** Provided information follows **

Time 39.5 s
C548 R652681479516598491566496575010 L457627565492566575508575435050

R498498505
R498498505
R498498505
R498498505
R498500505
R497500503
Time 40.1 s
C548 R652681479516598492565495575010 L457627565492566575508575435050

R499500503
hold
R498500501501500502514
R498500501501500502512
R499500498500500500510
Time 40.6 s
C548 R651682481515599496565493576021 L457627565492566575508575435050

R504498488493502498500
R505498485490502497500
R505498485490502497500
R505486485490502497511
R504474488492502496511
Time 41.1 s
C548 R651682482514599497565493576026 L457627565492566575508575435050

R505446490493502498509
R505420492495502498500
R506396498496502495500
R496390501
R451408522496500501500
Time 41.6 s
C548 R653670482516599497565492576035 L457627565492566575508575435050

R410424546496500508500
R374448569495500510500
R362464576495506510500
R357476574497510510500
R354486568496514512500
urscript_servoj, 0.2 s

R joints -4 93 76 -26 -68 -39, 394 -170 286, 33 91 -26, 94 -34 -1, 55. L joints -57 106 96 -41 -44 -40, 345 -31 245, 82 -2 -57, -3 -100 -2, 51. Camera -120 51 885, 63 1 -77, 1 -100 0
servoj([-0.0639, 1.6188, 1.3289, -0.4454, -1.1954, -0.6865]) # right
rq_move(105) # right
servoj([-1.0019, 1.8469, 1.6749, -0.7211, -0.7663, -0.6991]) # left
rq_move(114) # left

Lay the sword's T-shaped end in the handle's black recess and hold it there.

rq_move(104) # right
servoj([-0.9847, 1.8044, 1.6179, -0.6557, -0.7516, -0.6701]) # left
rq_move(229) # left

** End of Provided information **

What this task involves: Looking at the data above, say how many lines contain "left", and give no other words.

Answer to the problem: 4